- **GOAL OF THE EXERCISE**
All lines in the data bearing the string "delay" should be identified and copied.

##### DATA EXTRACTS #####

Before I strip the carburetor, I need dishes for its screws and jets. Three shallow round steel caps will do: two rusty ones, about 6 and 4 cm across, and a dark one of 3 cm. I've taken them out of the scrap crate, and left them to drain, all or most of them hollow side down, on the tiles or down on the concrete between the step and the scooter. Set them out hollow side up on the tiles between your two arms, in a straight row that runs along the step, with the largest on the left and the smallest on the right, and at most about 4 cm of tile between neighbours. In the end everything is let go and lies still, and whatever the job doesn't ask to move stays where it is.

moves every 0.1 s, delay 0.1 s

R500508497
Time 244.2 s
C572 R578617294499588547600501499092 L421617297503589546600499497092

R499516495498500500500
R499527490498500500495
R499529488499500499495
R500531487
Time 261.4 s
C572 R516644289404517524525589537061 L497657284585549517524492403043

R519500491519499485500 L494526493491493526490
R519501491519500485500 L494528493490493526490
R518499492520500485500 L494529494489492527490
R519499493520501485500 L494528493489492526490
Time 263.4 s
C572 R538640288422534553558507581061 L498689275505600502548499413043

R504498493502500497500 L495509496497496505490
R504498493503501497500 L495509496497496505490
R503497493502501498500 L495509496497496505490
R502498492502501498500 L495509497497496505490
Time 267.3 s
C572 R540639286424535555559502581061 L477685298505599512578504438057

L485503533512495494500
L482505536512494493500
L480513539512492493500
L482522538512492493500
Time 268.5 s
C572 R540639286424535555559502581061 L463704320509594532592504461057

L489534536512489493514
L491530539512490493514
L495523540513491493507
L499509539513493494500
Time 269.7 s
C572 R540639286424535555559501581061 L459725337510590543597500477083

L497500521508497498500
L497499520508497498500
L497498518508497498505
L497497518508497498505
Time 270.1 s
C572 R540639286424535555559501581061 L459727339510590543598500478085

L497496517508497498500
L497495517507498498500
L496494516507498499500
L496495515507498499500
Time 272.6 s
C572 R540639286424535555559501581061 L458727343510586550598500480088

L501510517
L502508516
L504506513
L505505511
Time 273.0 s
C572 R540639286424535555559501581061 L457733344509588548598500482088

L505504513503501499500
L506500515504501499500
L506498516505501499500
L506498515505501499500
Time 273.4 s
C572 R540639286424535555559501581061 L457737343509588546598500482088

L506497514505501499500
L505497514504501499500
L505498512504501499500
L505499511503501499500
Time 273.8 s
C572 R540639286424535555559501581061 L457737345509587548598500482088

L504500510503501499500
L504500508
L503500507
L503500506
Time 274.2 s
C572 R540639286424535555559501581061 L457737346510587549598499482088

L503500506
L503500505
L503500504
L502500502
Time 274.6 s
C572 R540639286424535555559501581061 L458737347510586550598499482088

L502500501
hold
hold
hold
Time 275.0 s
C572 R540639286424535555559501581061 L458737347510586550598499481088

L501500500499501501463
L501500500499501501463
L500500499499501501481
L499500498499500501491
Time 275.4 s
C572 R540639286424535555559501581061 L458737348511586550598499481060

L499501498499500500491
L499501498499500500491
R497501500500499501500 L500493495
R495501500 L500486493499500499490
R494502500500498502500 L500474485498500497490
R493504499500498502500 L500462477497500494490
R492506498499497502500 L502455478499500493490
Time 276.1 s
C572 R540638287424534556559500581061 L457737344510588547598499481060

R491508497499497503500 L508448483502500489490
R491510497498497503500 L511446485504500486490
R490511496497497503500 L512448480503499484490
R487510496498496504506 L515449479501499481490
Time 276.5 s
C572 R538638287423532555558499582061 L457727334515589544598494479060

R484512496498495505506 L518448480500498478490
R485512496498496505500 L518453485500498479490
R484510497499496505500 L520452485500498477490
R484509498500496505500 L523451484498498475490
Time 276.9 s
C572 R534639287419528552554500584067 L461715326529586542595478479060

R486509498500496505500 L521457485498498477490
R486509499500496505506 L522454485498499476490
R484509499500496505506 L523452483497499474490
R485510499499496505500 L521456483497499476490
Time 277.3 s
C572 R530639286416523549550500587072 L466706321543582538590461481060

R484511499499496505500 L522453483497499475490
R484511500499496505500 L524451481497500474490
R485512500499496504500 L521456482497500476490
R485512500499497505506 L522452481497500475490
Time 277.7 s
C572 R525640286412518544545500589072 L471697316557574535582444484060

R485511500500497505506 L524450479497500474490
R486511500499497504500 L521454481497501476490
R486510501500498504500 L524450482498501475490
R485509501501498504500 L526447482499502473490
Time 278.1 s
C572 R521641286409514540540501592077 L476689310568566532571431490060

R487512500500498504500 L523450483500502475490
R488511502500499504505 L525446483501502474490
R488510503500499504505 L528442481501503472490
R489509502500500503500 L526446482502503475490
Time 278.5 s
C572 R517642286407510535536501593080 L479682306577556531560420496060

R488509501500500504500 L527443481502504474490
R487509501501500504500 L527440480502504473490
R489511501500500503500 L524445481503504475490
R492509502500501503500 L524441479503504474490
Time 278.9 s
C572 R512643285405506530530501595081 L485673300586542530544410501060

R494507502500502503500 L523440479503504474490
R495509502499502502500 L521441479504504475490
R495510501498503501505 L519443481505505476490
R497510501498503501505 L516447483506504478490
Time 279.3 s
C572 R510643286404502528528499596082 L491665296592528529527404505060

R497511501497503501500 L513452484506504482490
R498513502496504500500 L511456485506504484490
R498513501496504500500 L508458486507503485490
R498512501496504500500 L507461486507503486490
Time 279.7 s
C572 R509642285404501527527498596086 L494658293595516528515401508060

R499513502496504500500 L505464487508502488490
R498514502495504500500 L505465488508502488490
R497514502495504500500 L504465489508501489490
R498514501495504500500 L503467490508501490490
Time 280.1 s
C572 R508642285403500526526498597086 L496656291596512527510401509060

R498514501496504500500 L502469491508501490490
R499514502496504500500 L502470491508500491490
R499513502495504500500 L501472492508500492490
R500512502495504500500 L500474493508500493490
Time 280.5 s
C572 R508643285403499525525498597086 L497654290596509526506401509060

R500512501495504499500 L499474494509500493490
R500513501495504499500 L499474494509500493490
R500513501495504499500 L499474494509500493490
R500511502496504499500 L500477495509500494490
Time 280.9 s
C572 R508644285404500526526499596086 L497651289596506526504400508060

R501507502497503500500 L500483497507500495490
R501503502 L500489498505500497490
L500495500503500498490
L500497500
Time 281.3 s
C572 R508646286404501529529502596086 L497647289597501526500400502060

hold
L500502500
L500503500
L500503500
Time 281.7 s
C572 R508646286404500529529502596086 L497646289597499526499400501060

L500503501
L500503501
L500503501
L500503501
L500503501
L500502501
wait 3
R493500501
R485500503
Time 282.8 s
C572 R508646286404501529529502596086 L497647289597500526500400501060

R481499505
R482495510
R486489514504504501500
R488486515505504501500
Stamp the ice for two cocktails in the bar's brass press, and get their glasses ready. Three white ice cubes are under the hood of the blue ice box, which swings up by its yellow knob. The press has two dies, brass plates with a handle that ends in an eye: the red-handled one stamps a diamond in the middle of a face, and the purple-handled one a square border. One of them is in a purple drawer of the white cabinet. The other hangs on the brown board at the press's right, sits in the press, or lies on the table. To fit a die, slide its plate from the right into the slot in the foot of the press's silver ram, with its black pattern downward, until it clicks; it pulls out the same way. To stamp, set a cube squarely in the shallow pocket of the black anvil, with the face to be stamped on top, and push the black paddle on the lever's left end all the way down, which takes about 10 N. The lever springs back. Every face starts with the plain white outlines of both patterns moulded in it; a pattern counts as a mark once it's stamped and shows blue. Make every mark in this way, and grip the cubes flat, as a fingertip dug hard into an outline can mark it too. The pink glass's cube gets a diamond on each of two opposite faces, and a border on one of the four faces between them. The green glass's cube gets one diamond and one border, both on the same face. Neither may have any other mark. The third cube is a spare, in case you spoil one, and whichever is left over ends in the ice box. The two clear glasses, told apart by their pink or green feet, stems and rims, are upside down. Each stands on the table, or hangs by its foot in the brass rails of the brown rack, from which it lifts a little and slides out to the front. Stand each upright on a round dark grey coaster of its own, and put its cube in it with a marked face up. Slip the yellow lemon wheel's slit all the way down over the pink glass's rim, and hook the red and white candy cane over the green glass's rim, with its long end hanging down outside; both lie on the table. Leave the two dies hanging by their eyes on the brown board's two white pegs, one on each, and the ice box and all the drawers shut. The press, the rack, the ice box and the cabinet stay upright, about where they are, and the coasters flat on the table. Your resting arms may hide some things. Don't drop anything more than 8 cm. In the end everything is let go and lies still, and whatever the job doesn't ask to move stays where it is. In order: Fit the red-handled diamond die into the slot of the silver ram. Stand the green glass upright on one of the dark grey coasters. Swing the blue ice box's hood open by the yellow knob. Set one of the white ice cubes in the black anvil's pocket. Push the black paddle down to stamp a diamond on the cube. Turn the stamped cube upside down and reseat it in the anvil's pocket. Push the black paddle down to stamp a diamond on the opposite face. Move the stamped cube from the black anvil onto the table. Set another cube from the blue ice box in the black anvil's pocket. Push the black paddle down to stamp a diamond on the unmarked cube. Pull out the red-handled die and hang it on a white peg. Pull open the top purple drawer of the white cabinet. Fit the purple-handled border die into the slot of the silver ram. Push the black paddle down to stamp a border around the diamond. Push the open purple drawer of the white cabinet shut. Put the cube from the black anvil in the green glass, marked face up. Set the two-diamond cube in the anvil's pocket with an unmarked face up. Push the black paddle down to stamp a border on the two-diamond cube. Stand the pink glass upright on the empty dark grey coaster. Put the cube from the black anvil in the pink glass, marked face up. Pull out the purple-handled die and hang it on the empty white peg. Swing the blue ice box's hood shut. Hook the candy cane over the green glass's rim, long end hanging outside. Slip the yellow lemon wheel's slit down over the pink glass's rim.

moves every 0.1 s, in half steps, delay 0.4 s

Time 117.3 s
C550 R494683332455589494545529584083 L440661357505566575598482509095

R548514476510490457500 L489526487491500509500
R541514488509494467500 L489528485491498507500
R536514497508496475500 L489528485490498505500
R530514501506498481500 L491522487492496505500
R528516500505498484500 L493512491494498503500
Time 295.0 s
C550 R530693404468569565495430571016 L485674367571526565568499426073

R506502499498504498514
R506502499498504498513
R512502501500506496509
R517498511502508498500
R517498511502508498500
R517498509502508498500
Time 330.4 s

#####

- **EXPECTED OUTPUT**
moves every 0.1 s, delay 0.1 s
moves every 0.1 s, in half steps, delay 0.4 s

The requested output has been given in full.